Des gens protestent à Téhéran, le 30 décembre 2017, dans cette image obtenue par Reuters à partir d’une vidéo (REUTERS).
Ben Caspit – al-monitor.com – Adaptation : Marc Brzustowski, JForum.fr
Les services de renseignements israéliens suivent de près les événements en Iran et se demandent si les manifestations ont un potentiel pour générer un nouvel équilibre régional.
Malgré les efforts énormes qu’Israël investit pour avoir l’oeil sur tout ce qui se déroule en Iran en général et en matière de stabilité du régime, en particulier, l’actuelle vague de troubles qui a éclaté là-bas a presque réussi à prendre les services de renseignements israéliens par surprise. Cependant, il subsiste pas mal de scepticisme au sein des différentes branches importantes du renseignement israélien, concernant la puissance réelle et l’intensité de ces manifestations. Une source au sein de la sécurité israélienne a déclaré à Al-Monitor, sous couvert de l’anonymat, le 2 janvier, que “ces troubles reflètent un phénomène bien réel interne à la société iranienne, mais notre évaluation est qu’à ce stade, ils ne mettent pas encore en péril la stabilité du régime”.
Depuis le début des années 1990, un débat fait rage depuis longtemps, aux plus hauts niveaux de l’appareil de sécurité israélien, concernant l’estimation de l’espérance de vie du régime iranien dirigé par les Ayatollahs.

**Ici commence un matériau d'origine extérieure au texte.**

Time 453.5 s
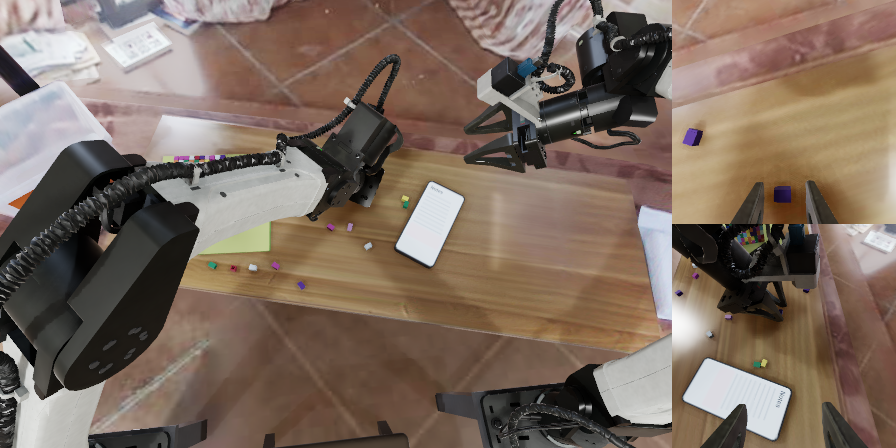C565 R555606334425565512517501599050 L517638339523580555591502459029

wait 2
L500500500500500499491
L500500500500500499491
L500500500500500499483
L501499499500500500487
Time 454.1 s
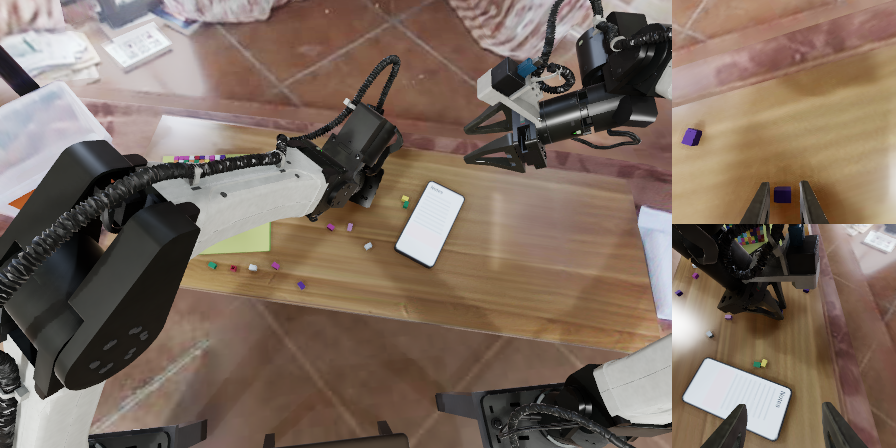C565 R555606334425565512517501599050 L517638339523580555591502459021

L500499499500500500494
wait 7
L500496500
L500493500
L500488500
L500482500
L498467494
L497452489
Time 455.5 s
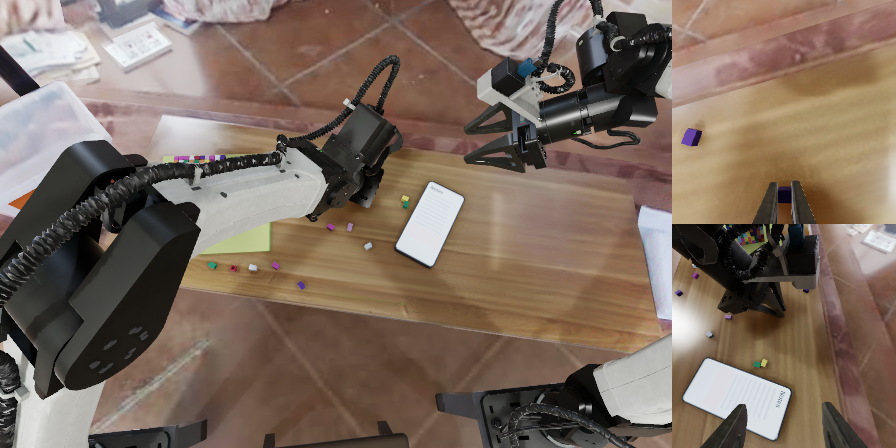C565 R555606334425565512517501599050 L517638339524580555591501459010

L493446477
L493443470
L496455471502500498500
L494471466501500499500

Parce que l’Iran est perçu comme l’ennemi le plus dangereux d’Israël et le seul capable de menacer l’existence même de l’Etat Juif au Moyen-Orient, ce débat a pris un volume significatif au sein de l’appareil des renseignements et de la sécurité et il comporte une discussion de fond sur la “course contre la montre” du régime en Iran.
La “course contre la montre” iranienne signifie une course contre le temps et concerne deux temps de l’horloge qui avancent simultanément. On mesure le temps qu’il reste à l’Iran pour parvenir à la capacité militaire nucléaire, alors que l’autre horloge mesure le temps restant jusqu’à l’effondrement de la révolution islamiste et la chute du régime des Ayatollahs. La personne qui a été le champion de la thèse selon laquelle le régime iranien est profondément instable et qu’il va probablement tomber dans un avenir assez proche, au fur et à mesure qu’il perd le soutien du peuple a été l’ancien chef du Mossad, Efraim Halévy.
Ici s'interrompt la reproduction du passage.